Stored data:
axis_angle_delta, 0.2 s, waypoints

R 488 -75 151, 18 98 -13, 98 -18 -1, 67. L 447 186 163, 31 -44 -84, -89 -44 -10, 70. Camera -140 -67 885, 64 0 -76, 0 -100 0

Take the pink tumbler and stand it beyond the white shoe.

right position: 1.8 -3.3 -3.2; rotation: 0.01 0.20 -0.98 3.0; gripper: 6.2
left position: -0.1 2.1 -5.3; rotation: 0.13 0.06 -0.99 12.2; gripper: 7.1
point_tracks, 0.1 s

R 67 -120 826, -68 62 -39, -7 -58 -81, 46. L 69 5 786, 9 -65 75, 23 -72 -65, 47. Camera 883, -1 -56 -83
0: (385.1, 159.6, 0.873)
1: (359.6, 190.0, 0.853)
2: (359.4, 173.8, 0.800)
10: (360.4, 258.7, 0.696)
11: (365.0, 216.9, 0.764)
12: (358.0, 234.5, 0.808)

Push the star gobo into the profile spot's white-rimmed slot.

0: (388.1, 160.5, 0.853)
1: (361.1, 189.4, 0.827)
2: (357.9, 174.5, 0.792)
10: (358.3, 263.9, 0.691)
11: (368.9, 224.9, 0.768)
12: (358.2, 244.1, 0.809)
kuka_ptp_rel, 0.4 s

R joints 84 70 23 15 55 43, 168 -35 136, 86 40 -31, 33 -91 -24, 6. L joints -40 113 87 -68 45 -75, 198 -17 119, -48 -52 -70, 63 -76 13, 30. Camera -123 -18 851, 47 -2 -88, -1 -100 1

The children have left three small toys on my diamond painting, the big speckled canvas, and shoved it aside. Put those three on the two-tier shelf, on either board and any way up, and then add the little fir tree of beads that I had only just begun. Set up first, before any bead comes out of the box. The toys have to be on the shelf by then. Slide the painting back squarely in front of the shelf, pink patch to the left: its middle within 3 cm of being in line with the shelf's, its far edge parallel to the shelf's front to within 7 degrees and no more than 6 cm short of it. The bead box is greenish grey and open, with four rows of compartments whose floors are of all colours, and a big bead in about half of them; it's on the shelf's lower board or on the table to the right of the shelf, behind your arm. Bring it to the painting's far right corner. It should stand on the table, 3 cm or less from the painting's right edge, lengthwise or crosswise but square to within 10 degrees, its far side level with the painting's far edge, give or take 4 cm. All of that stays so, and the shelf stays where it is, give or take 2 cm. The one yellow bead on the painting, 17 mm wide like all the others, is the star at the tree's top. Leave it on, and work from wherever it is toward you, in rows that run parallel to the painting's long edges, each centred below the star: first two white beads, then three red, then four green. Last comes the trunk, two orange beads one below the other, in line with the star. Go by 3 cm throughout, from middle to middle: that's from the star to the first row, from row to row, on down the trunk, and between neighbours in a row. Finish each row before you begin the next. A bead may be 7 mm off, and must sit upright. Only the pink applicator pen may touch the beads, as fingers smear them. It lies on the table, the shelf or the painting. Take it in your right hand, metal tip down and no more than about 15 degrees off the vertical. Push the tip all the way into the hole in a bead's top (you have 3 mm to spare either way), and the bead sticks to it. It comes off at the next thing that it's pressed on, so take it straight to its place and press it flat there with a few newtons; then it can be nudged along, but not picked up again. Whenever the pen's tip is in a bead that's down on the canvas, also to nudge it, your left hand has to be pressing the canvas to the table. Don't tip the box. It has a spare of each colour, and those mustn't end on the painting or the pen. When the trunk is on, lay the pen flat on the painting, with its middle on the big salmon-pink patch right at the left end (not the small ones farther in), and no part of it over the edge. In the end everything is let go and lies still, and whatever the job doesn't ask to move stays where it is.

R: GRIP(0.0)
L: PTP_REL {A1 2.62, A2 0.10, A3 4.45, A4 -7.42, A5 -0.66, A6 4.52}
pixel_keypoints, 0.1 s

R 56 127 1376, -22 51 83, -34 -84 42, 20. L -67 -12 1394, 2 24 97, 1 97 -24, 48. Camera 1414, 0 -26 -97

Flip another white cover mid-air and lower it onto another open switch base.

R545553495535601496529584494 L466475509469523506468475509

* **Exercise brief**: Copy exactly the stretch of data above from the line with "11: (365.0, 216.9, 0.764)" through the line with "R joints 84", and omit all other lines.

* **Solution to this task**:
11: (365.0, 216.9, 0.764)
12: (358.0, 234.5, 0.808)

Push the star gobo into the profile spot's white-rimmed slot.

0: (388.1, 160.5, 0.853)
1: (361.1, 189.4, 0.827)
2: (357.9, 174.5, 0.792)
10: (358.3, 263.9, 0.691)
11: (368.9, 224.9, 0.768)
12: (358.2, 244.1, 0.809)
kuka_ptp_rel, 0.4 s

R joints 84 70 23 15 55 43, 168 -35 136, 86 40 -31, 33 -91 -24, 6. L joints -40 113 87 -68 45 -75, 198 -17 119, -48 -52 -70, 63 -76 13, 30. Camera -123 -18 851, 47 -2 -88, -1 -100 1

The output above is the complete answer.